Javier Estupiñán

Personal information
- Full name: Javier Enrique Estupiñán Romero
- Date of birth: 8 February 1984 (age 41)
- Place of birth: Santa Bárbara, Colombia
- Height: 1.90 m (6 ft 3 in)
- Position(s): Forward

Team information
- Current team: Juticalpa

Senior career*
- Years: Team / Apps / (Gls)
- 2004–2005: Deportivo Pasto
- 2005–2006: Girardot
- 2006–2007: Deportivo Pasto
- 2007–2008: Independiente José Terán
- 2008–2009: Patriotas Boyacá
- 2009–2010: Atlético Nacional / 4 / (0)
- 2010–2011: Deportivo Pasto / 15 / (2)
- 2011: Chengdu Tiancheng / 16 / (2)
- 2012–2013: Patriotas Boyacá / 13 / (1)
- 2013–2014: Platense / 24 / (14)
- 2014: Parrillas One / 15 / (8)
- 2014: Terengganu / 21 / (13)
- 2015–2017: Olimpia / 73 / (30)
- 2018: Motagua / 34 / (7)
- 2019–: Juticalpa

= Javier Estupiñán =

Colombian footballer (born 1984)

Javier Andrés Estupiñán Romero (/es/; born 8 February 1984) is a Colombian footballer who plays as a forward for Honduran Liga Nacional club Juticalpa

== Career ==

=== Early career ===
Estupiñan began his playing career in 2004 playing for Deportivo Pasto. In Deportivo Pasto he did not have much involvement and in the year 2005 he left the club, when he was loaned to Girardot F.C.

=== Honduras ===
He arrived in Honduras to play for Platense F.C. At Platense he scored 14 goals. After a few seasons he moved to Parrillas One where he continued to score goals.

=== Terengganu FA ===
He arrived in Terengganu F.C. I with a high expectation from the fans.
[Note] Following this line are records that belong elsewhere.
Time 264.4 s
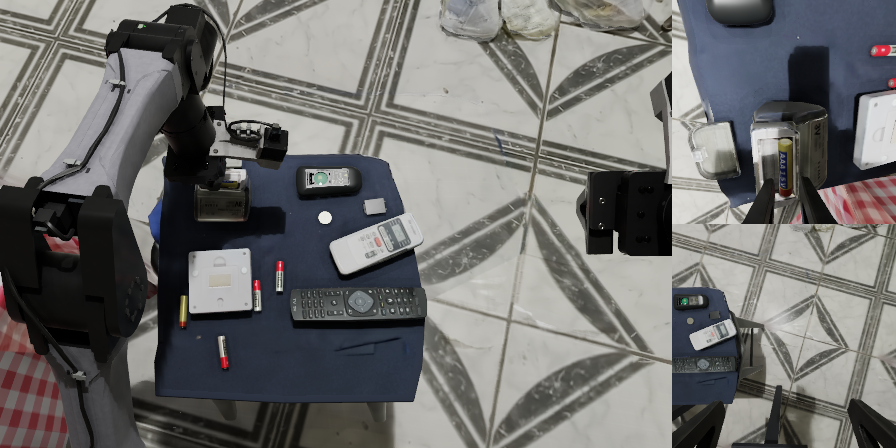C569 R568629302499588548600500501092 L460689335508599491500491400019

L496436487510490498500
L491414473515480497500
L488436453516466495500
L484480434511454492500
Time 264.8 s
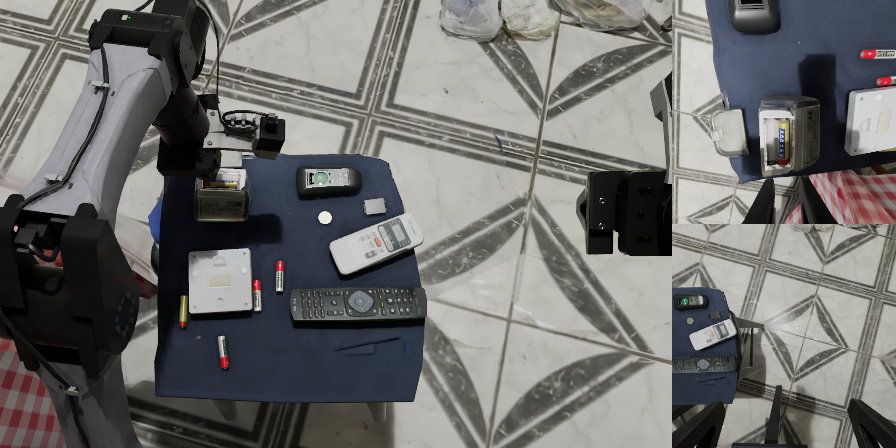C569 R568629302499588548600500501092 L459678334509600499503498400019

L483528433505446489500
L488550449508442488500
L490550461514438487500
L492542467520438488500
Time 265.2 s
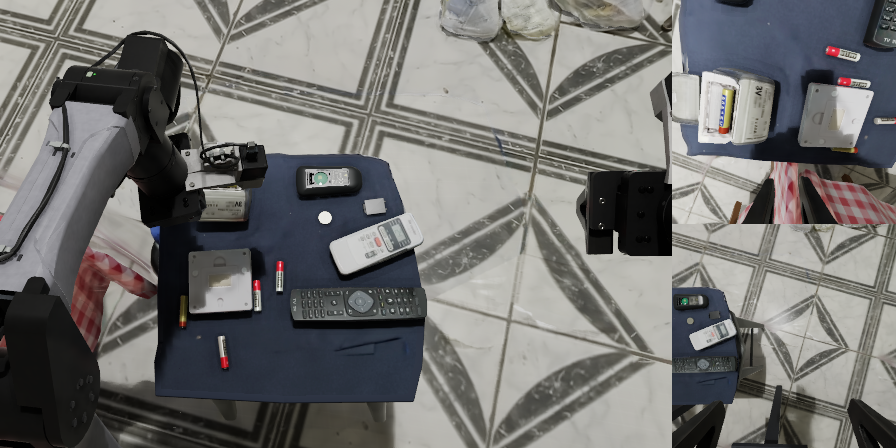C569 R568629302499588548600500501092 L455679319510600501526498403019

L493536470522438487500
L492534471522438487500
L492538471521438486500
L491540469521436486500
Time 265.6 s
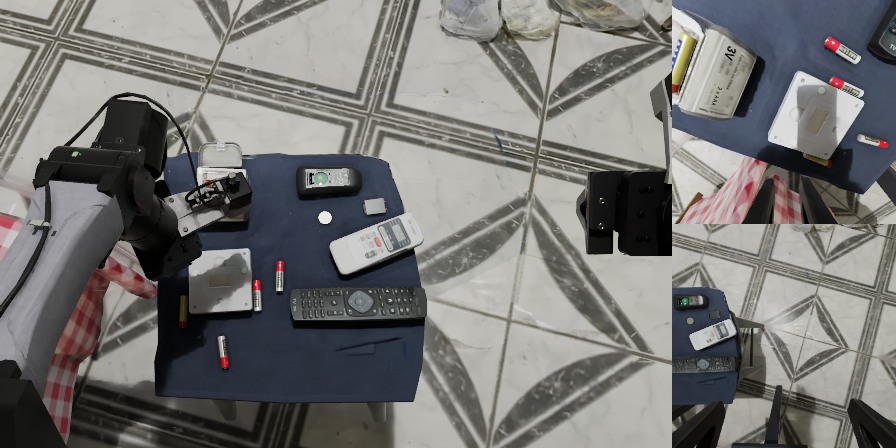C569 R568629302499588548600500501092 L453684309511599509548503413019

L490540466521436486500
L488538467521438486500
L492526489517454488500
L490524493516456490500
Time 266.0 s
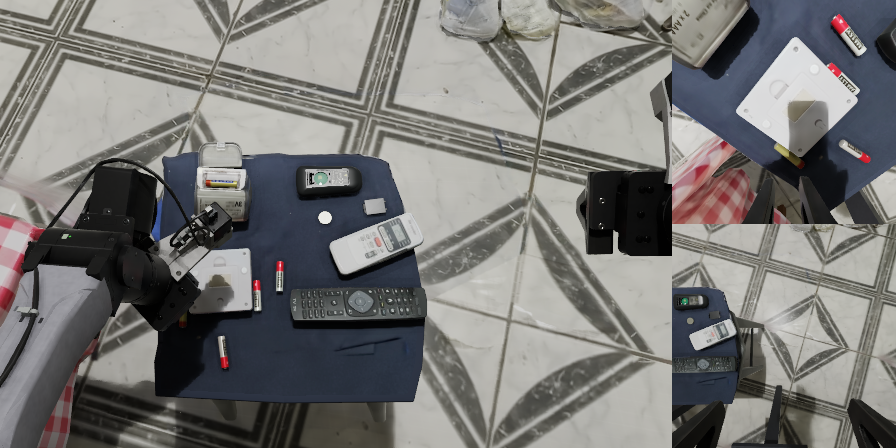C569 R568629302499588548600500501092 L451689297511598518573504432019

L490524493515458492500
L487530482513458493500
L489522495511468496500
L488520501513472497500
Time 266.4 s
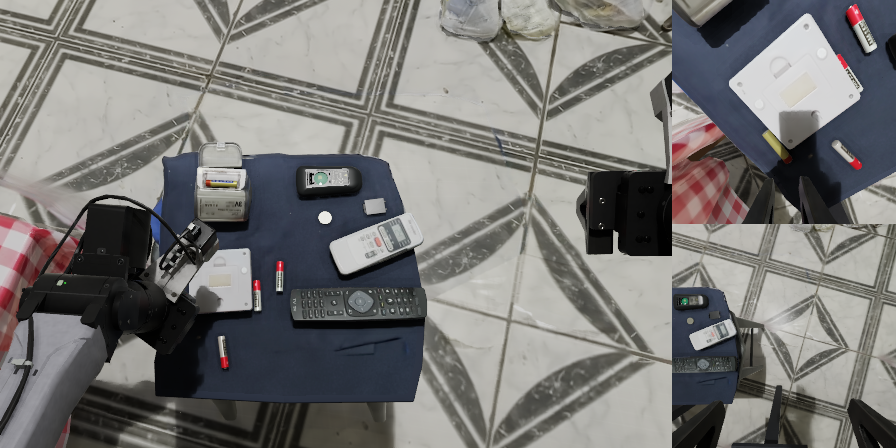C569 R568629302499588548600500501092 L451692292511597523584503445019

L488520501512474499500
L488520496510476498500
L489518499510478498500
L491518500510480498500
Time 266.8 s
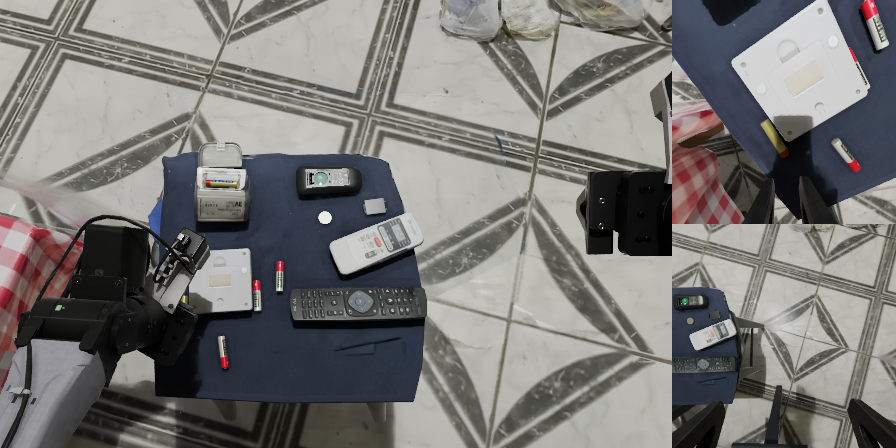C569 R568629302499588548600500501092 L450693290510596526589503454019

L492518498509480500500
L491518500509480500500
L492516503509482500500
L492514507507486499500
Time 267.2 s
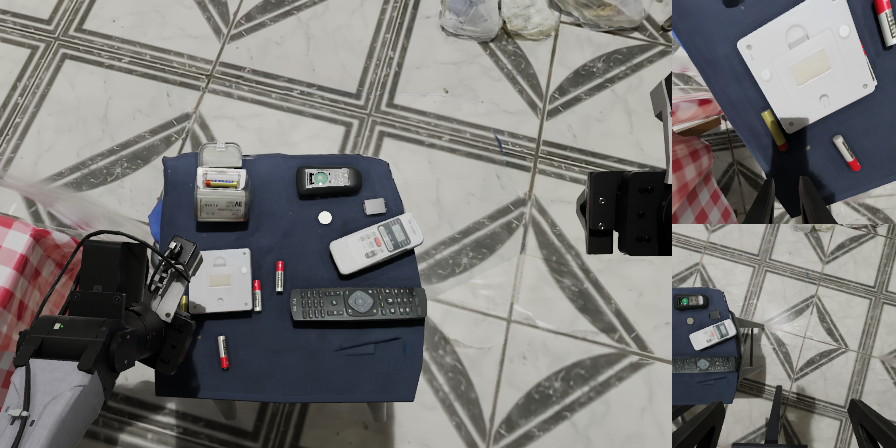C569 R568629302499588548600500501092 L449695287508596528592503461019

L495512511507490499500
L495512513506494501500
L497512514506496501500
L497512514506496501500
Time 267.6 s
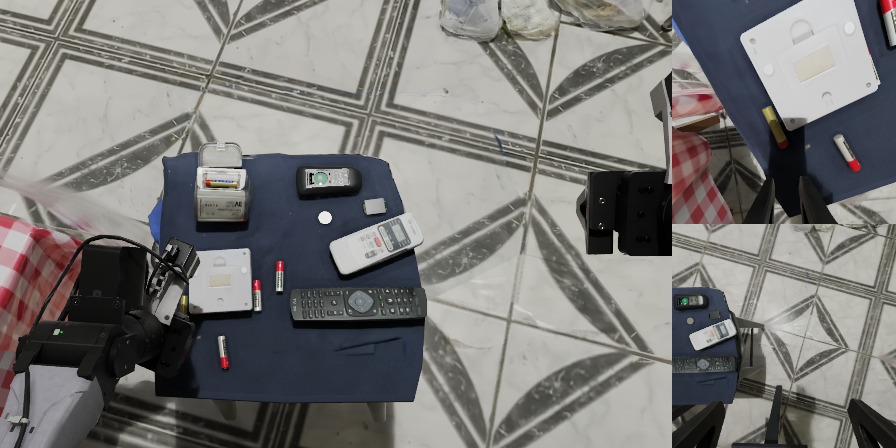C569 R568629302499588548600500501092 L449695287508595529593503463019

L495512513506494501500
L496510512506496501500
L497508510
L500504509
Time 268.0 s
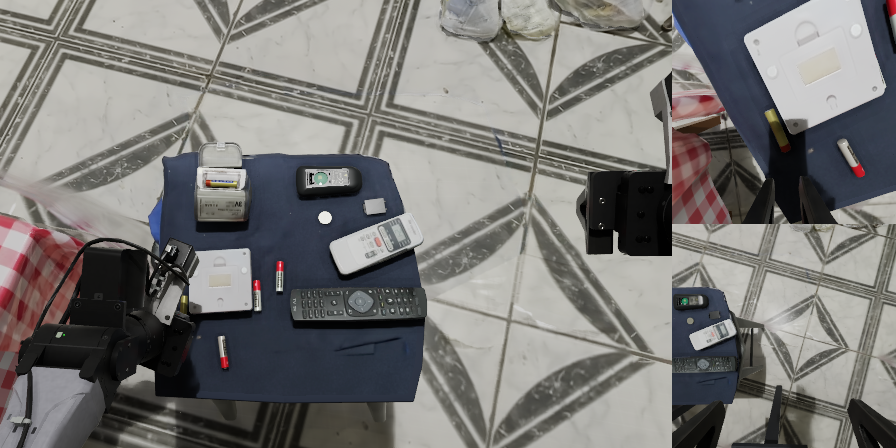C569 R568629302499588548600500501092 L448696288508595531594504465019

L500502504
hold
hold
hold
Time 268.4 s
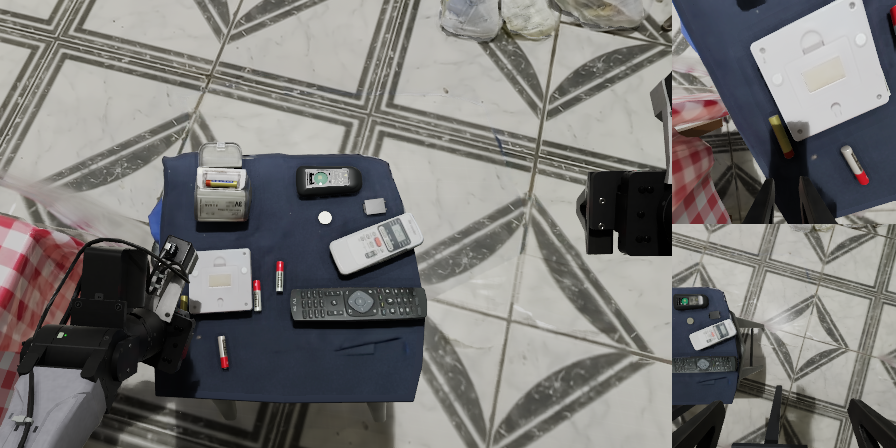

But he only scored 2 goals from 5 appearances in the Malaysia Super League. He has been transfer after a bad season in Terengganu FA

He returned to Honduras ahead of the 2015 Clausura championship when he joined Club Deportivo Olimpia. In 2018 he signed for city rivals F.C. Motagua.